The house is silent. Apart from the tapping of computer keys in my husband’s office. The heat is oppressive and hangs in clumps, distant birds call reluctantly. No cries of ‘Mum! Where’s my red t-shirt with the dog on it?’. ‘Can we play on the Wii?’ ‘Will you read me a story?’ No one needs me. Those cries remain, echoing through my head, stripped violently from the airwaves. I can still hear them.

The husband doesn’t notice. Doesn’t say anything. He likes the peace. He misses them but he’s not pining.
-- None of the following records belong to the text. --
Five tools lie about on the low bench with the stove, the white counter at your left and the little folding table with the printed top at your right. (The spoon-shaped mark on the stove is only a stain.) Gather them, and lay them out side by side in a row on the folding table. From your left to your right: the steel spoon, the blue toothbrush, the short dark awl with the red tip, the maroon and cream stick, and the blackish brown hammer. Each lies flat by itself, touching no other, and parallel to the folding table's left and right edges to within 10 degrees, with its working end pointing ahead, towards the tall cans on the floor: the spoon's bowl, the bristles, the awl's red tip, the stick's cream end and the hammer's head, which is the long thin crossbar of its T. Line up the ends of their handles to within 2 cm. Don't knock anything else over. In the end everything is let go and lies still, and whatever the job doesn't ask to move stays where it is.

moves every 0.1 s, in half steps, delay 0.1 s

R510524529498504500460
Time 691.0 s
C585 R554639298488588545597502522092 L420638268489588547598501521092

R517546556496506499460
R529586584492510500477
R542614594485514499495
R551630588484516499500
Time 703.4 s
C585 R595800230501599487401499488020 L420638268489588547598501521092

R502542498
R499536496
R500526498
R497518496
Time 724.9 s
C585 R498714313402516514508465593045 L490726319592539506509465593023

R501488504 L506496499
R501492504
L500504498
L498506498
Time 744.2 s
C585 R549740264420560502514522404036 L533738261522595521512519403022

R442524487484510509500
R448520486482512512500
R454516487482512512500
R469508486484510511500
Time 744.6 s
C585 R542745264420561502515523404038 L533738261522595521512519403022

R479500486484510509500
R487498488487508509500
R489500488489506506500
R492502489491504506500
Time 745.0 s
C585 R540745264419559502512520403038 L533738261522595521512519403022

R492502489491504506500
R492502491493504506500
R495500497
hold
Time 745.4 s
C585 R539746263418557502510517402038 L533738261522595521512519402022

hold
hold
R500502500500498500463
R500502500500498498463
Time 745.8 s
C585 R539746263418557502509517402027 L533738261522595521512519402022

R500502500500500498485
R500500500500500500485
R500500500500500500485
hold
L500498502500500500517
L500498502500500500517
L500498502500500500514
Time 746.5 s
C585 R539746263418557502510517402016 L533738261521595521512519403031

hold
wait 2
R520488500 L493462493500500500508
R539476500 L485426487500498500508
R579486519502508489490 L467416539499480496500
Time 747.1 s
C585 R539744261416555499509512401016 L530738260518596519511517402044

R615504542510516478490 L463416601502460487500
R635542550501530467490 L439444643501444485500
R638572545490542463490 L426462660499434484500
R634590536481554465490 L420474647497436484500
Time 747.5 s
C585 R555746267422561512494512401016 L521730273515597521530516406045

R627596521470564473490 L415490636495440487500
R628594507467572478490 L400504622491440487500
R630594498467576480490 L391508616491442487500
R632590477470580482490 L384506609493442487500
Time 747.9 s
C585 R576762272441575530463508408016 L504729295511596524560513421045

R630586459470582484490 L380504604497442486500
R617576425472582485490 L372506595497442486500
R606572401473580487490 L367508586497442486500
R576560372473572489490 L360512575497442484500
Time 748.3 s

Is this what it’s going to be like in five, eight, ten years time? Just us aging parents and a dog once loved by children. The bathroom floor clear of wet towels and swimmers. No squabbling. No endless chatter. Like now.

A mini-break by the sea. Listing on the sand, swimming in the ocean and the river. A perfectly grown-up dinner. Lying on the strange bed under a different fan. Breakfast then home to our empty house. Means we took advantage, didn’t waste our time as a couple while the boys were hundreds and hundreds of miles away. Best not think about distance. Day 3. Time rolls on but distance stays the same. For now.

We hear from the family, the boys are having fun. I’ve heard it said that when their kids are away parents feel younger, energised and free. Not me. I feel older. Are there extra lines on my dehydrated face or do I just have more time to stare at them? I had no idea when I yearned for a baby quite how my life would change. How terrified I could be of school camps and journeys they took in other people’s cars. It all started with my head lying on a sleeping baby’s chest. Checking he was still breathing. Who knew that the child that kept you awake with snorting and mewling could then become so quiet, just as you drifted off to sleep.

And the happiness I would feel as my bright eyed toddler negotiated around the furniture. Surely he was the most beautiful baby in the known world. Christmas faces glowing, grubby mud pie cheeks. Their first taste of ice cream. They haven’t even seen the snow yet as they clock up another school year in what appears to be a matter of months.

Bring home your dirty washing, your unaccompanied minor tags like Paddington Bear. Sing out of tune and tell stories in real time. And stay.